Did I mention this was our anniversary trip?
Which, dear readers, means that I was (somewhat) less worried about the noise being made in the hall, and more concerned about any noise we made being heard clearly in the lobby. To make matters even more disturbing, the afternoon/night manager was an older Polish man, maybe 55 or 60, who sat at the desk with his 14-year-old son across from him. That places the son directly in front of our room. Like, we would hit him if we opened the door too quickly. I am not making this up. They mostly spoke to each other in Polish and it seemed as if the dad was helping his son with homework the lion's share of the time.
My wife and I contemplated the reality and potentially calamity of having anniversary sex that would actively double as this kid's home-schooled version of sex education. I can't emphasize how close these people are to our room. They wouldn't hear the faint unmistakable sounds of a couple having sex: Grunts, bed squeaks, the occasional scream or yelp. No, they would hear every syllable of dialogue. Every slip, every slide, every grab. It would be the opposite of Pay-Per-View. It would be paying to be viewed.

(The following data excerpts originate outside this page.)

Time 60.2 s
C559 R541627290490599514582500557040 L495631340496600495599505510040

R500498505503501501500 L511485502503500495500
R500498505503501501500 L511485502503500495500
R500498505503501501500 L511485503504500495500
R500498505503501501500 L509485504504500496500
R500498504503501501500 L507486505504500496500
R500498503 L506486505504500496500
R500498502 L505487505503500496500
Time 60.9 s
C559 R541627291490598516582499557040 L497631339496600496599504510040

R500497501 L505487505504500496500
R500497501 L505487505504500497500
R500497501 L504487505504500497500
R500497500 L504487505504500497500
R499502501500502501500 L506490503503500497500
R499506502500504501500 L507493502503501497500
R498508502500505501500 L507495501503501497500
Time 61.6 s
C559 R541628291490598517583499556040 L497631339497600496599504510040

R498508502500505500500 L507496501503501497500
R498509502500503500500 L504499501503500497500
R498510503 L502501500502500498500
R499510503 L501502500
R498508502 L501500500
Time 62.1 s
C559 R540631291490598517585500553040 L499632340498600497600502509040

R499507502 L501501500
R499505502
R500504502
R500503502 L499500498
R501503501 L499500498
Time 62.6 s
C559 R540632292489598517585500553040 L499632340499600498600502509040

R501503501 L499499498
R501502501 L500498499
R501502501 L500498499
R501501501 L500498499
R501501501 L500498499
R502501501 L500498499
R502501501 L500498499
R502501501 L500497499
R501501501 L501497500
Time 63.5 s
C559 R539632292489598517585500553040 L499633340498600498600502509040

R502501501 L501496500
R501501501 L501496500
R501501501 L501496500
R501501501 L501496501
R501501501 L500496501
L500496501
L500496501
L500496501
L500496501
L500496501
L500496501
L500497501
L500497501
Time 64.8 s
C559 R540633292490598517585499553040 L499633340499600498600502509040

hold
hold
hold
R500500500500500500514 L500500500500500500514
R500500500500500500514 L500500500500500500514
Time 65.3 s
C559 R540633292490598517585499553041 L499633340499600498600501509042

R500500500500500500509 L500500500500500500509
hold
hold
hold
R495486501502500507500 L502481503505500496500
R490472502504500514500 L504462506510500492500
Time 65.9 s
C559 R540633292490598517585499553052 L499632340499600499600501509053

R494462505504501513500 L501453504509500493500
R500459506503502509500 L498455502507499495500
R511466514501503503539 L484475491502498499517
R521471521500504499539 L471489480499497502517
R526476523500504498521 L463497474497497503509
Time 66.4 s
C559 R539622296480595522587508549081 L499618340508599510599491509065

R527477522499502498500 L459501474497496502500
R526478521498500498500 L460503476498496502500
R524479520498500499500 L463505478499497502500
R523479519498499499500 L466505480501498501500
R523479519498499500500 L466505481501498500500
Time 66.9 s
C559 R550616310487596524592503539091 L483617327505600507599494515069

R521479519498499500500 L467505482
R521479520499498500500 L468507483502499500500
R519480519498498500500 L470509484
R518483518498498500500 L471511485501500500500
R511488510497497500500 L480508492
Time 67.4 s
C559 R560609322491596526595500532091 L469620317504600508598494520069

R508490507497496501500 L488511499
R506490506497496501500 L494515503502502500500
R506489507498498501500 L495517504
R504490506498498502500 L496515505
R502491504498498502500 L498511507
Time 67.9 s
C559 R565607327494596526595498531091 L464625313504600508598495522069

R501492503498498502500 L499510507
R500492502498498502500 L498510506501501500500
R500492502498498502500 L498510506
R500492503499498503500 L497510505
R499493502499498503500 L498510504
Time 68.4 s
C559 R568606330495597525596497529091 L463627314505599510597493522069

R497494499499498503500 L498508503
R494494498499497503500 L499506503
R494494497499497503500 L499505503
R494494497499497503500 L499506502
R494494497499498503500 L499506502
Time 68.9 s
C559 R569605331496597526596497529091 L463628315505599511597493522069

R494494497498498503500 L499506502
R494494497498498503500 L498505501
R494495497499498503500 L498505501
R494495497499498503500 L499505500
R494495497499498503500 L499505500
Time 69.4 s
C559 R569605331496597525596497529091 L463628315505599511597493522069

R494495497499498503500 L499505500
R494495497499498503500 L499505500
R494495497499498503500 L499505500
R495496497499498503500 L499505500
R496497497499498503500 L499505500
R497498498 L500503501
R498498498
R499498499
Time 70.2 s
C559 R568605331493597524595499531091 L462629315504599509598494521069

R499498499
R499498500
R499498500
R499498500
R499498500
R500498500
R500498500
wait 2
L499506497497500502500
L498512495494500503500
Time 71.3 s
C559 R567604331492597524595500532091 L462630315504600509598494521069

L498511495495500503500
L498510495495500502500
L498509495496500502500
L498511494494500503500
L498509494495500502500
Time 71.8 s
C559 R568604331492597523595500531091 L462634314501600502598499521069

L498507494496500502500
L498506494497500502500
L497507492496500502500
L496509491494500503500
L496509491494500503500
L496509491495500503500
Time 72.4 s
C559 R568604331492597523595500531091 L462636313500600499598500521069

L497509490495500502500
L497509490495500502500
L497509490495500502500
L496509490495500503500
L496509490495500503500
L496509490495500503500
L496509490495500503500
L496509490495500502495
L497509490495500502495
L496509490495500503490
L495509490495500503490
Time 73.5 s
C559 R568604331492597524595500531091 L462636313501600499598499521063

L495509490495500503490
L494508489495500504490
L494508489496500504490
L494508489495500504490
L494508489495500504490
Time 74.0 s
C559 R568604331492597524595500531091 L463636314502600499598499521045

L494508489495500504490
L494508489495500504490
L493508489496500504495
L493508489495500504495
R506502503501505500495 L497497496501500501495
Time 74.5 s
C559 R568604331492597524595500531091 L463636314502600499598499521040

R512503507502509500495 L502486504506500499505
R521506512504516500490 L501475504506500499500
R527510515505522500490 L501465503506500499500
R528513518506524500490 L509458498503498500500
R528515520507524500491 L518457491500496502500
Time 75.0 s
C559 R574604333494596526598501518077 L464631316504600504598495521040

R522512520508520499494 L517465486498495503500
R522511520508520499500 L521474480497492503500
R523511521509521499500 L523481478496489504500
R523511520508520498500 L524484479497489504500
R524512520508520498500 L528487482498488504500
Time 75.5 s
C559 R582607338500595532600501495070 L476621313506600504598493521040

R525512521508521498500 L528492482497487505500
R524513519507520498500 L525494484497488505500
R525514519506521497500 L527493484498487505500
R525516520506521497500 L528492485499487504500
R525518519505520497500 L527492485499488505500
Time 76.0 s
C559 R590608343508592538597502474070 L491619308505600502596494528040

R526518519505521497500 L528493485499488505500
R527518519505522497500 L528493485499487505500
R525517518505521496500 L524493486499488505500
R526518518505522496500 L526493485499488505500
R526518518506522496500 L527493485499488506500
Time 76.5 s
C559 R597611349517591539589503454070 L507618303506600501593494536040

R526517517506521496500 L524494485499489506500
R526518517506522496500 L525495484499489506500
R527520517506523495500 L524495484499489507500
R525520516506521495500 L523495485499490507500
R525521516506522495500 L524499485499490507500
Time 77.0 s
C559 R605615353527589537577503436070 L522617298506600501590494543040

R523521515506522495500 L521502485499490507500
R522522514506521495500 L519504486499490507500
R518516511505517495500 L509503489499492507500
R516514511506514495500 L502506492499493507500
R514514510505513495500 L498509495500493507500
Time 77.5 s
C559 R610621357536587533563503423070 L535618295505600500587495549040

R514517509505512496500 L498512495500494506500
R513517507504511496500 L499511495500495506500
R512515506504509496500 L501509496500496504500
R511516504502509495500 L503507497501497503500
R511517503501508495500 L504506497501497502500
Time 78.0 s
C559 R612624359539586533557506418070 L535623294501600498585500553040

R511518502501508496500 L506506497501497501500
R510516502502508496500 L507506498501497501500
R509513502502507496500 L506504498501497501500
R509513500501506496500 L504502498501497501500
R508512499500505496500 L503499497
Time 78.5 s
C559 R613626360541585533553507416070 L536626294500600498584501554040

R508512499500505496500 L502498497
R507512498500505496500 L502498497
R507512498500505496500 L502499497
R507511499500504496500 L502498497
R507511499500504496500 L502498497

We temporarily put off the problem, as we were happy to have a place to throw our stuff before heading to the Sox matinee. And frankly, after a day in the sun and a night out on the town with an old friend, our getting-old ass's decided to get a "good" night's sleep Saturday night, and let Future Matt and Future Wife deal with this shit in the morning.
Which is exactly what I . . . well no. I took a shower in the morning. I had to wake up. As communicative as I am 98% of the day, I am equally unnecessarily hostile and argumentative post waking up and pre-coffee. So, yah, I took a shower.
What I meant to say was . . . Which is exactly what my wife did first thing the next morning while I was in the shower. Cause she's a boss and knows how to ask for reasonable requests nicely without passive aggressively insinuating that our current room is more of a "joke room" better utilized as a breakfast space for guests and not as a tourist terrarium for whichever guests are too introverted to ask to be moved. It was probably better she did the asking, in retrospect.
After settling in to our new room, I thanked my wife for her bravery in putting our weekend needs above her desire to not "cause problems." And then, like any loving couple on their anniversary, we had medium loud sex directly above the front desk and the amiable day manager.